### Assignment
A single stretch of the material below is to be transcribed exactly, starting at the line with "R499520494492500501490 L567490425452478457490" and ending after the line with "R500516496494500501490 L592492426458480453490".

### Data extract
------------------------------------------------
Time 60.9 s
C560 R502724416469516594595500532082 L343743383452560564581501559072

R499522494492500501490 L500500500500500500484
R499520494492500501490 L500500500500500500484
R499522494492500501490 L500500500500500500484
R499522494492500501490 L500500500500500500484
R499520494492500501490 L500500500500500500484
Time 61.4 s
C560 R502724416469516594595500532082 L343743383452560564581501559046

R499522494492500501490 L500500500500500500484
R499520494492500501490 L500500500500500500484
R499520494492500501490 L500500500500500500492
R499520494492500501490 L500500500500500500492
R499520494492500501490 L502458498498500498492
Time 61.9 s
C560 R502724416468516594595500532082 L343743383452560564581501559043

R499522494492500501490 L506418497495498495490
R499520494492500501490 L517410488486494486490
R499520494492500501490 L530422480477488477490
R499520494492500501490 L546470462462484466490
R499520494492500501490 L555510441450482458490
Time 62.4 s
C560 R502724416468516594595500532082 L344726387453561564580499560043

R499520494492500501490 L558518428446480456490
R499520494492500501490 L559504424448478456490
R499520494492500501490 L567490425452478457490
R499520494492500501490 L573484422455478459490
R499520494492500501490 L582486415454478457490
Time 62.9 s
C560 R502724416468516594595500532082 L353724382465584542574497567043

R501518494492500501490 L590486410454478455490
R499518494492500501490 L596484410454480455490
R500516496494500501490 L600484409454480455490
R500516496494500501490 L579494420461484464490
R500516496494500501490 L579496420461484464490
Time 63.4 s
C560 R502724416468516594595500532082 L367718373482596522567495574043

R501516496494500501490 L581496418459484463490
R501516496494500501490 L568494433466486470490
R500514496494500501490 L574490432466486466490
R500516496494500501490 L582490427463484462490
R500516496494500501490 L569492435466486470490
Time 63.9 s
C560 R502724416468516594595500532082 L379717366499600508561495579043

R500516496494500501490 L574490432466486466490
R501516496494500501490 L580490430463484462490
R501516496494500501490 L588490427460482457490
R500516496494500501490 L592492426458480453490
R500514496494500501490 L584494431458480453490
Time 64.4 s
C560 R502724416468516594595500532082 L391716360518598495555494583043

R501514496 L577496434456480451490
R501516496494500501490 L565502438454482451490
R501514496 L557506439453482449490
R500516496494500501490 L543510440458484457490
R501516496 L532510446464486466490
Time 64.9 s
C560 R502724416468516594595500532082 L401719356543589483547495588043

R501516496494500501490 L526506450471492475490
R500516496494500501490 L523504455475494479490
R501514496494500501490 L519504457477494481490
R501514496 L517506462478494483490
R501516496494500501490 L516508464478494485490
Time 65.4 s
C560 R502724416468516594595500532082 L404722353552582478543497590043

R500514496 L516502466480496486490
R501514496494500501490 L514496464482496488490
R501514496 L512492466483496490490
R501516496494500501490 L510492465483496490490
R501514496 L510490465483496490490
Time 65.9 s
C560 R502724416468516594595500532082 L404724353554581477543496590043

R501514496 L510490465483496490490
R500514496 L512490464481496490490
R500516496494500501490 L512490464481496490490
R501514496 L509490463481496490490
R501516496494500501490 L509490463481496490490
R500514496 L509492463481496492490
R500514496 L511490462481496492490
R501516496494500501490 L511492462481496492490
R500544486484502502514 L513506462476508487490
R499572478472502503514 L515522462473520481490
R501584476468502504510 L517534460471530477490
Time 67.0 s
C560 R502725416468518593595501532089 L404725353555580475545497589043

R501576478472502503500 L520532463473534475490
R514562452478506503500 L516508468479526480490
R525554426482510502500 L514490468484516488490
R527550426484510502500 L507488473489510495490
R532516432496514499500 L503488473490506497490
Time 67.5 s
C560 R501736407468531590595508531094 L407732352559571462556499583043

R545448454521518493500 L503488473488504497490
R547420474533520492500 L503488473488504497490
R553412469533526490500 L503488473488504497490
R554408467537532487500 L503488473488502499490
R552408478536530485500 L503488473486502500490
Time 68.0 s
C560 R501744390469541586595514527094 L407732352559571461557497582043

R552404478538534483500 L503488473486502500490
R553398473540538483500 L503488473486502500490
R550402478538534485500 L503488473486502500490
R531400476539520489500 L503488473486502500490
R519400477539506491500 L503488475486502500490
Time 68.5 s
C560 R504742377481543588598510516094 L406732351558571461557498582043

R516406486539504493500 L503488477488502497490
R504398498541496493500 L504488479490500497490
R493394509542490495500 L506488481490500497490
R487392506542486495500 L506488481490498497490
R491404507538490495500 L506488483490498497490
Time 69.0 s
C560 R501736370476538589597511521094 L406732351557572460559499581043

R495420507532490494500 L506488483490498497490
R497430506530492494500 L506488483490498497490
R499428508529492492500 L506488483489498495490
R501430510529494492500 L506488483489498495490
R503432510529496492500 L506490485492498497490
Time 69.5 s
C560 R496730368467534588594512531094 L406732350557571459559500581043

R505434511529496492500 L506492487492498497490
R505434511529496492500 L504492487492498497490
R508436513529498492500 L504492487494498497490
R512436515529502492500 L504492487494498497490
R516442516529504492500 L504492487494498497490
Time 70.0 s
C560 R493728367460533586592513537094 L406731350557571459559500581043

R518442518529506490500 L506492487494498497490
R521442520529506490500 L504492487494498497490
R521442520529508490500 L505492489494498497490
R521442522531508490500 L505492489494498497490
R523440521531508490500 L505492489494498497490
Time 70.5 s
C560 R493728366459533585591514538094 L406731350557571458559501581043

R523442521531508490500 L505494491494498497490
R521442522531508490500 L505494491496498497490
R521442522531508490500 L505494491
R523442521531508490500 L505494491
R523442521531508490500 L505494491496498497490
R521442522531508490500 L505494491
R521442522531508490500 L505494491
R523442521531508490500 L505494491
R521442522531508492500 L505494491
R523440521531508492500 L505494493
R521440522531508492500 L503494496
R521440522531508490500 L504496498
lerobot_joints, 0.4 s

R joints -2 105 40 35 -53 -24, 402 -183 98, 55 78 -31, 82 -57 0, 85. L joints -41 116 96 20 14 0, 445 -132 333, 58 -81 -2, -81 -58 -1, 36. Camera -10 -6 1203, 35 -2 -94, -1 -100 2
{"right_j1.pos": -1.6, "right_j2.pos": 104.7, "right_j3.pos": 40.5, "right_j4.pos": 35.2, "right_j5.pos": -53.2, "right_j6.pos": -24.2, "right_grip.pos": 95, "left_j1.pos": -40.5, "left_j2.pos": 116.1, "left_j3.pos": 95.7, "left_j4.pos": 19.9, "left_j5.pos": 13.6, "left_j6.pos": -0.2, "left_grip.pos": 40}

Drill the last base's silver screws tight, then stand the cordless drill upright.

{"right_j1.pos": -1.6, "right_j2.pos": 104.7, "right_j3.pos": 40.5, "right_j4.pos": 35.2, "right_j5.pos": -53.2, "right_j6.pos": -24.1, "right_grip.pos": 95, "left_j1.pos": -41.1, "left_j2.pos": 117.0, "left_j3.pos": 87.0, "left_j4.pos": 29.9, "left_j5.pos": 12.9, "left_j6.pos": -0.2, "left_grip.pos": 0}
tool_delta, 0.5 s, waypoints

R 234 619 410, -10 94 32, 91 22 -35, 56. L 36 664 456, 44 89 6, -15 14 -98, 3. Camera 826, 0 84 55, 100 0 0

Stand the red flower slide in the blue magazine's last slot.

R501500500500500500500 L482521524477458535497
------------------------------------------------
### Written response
R499520494492500501490 L567490425452478457490
R499520494492500501490 L573484422455478459490
R499520494492500501490 L582486415454478457490
Time 62.9 s
C560 R502724416468516594595500532082 L353724382465584542574497567043

R501518494492500501490 L590486410454478455490
R499518494492500501490 L596484410454480455490
R500516496494500501490 L600484409454480455490
R500516496494500501490 L579494420461484464490
R500516496494500501490 L579496420461484464490
Time 63.4 s
C560 R502724416468516594595500532082 L367718373482596522567495574043

R501516496494500501490 L581496418459484463490
R501516496494500501490 L568494433466486470490
R500514496494500501490 L574490432466486466490
R500516496494500501490 L582490427463484462490
R500516496494500501490 L569492435466486470490
Time 63.9 s
C560 R502724416468516594595500532082 L379717366499600508561495579043

R500516496494500501490 L574490432466486466490
R501516496494500501490 L580490430463484462490
R501516496494500501490 L588490427460482457490
R500516496494500501490 L592492426458480453490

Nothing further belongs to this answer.